Sebagaimana telah diuraikan di atas, cara-cara hegemoni kapitalis dunia di
negara lain ternyata banyak mengunakan intervesi UU. Hal ini tentu tidak mudah
dilakukan, kecuali harus dilengkapi dengan cara yang lain lagi. Nah, cara
inilah yang akan menjamin proses intervensi UU akan dapat berjalan dengan
mulus. Bagaimana caranya?
Caranya adalah dengan menempatkan penguasa boneka. Penguasa yang terpilih di
negara tersebut harus mau tunduk dan patuh terhadap keinginan dari kaum
kapitalis dunia. Bagaimana strateginya?
Strateginya adalah dengan memberikan berbagai sarana bagi mereka yang mau
menjadi boneka. Sarana tersebut, mulai dari bantuan dana kampanye, publikasi
media, manipulasi lembaga survey, hingga intervesi pada sistem perhitungan
suara pada Komisi Pemilihan Umumnya.
Nah, apakah ini sudah cukup? Tentu saja belum cukup. Mereka tetap saja akan
menghadapi problem yang baru. Apa problemnya?

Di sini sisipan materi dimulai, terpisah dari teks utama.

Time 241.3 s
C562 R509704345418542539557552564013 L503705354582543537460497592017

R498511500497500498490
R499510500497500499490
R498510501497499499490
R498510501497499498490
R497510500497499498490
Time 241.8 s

Jika hegemoni kaum kapitalis terhadap negara-negara tertentu sudah sukses,
maka akan memunculkan problem baru. Problemnya adalah “mati”-nya negara jajahan
tersebut. Bagi sebuah negara yang telah sukses dihegemoni, maka rakyat di
negara tersebut akan semakin miskin dan melarat. Keadaan ini tentu akan menjadi
ancaman bagi kaum kapitalis itu sendiri. Mengapa?

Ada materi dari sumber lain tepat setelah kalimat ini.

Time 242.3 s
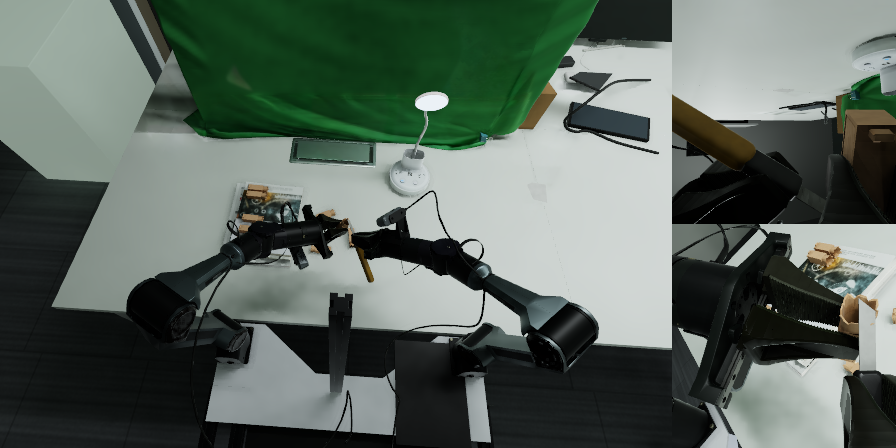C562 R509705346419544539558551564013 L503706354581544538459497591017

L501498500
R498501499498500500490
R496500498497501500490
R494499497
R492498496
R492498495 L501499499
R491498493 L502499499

Jika penduduk suatu negeri itu jatuh miskin, maka hal itu akan menjadi
problem pemasaran bagi produk-produk mereka. Siapa yang harus membeli produk
mereka jika rakyatnya miskin semua? Di sinilah diperlukan cara berikutnya.
Agar rakyat negara miskin tetap memiliki daya beli, maka kaum kapitalis
dunia perlu mengembangkan Non Government Organizations (NGO) atau LSM. Tujuan
pendirian NGO ini adalah untuk melakukan pengembangan masyarakat (community
development), yaitu pemberian pendampingan pada masyarakat agar bisa mengembangkan
industri-industri level rumahan (home industry), seperti kerajinan tradisionil
maupun industri kreatif lainnya. Masyarakat harus tetap berproduksi (walaupun
skala kecil), agar tetap memiliki penghasilan.
Agar operasi NGO ini tetap eksis di tengah masyarakat, maka diperlukan
dukungan dana yang tidak sedikit. Kaum kapitalis dunia akan senantiasa
men-support sepenuhnya kegiatan NGO ini. Jika proses pendampingan masyarakat
ini berhasil, maka kaum kapitalis dunia akan memiliki tiga keuntungan
sekaligus, yaitu: masyarakat akan tetap memiliki daya beli, akan memutus peran
pemerintah dan yang terpenting adalah, negara jajahannya tidak akan menjadi
negara industri besar untuk selamanya.
Sampai di titik ini kapitalisme dunia tentu akan mencapai tingkat kejayaan
yang nyaris “sempurna”. Apakah kaum kapitalis sudah tidak memiliki hambatan
lagi? Jawabnya ternyata masih ada. Apa itu? Ancaman krisis ekonomi. Sejarah
panjang telah membuktikan bahwa ekonomi kapitalisme ternyata menjadi pelanggan
yang setia terhadap terjadinya krisis ini.
Namun demikian, bukan berarti mereka tidak memiliki solusi untuk
mengatasinya. Mereka masih memiliki jurus pamungkasnya. Apa itu?
Ternyata sangat sederhana. Kaum kapitalis cukup “memaksa” pemerintah untuk
memberikan talangan (bailout) atau stimulus ekonomi. Dananya berasal dari mana?
Tentu akan diambil dari Anggaran Pendapatan dan Belanja Negara (APBN).
Sebagaimana kita pahami bahwa sumber pendapatan negara adalah berasal dari
pajak rakyat. Dengan demikian, jika terjadi krisis ekonomi, siapa yang harus
menanggung bebannya. Jawabnya adalah: rakyat, melalui pembayaran pajak yang
akan terus dinaikkan besarannya, maupun jenis-jenisnya.
Bagaimana hasil akhir dari semua ini? Kaum kapitalis akan tetap jaya dan
rakyat selamanya akan tetap menderita. Dimanapun negaranya, nasib rakyat akan
tetap sama. Itulah produk dari hegemoni kapitalisme dunia.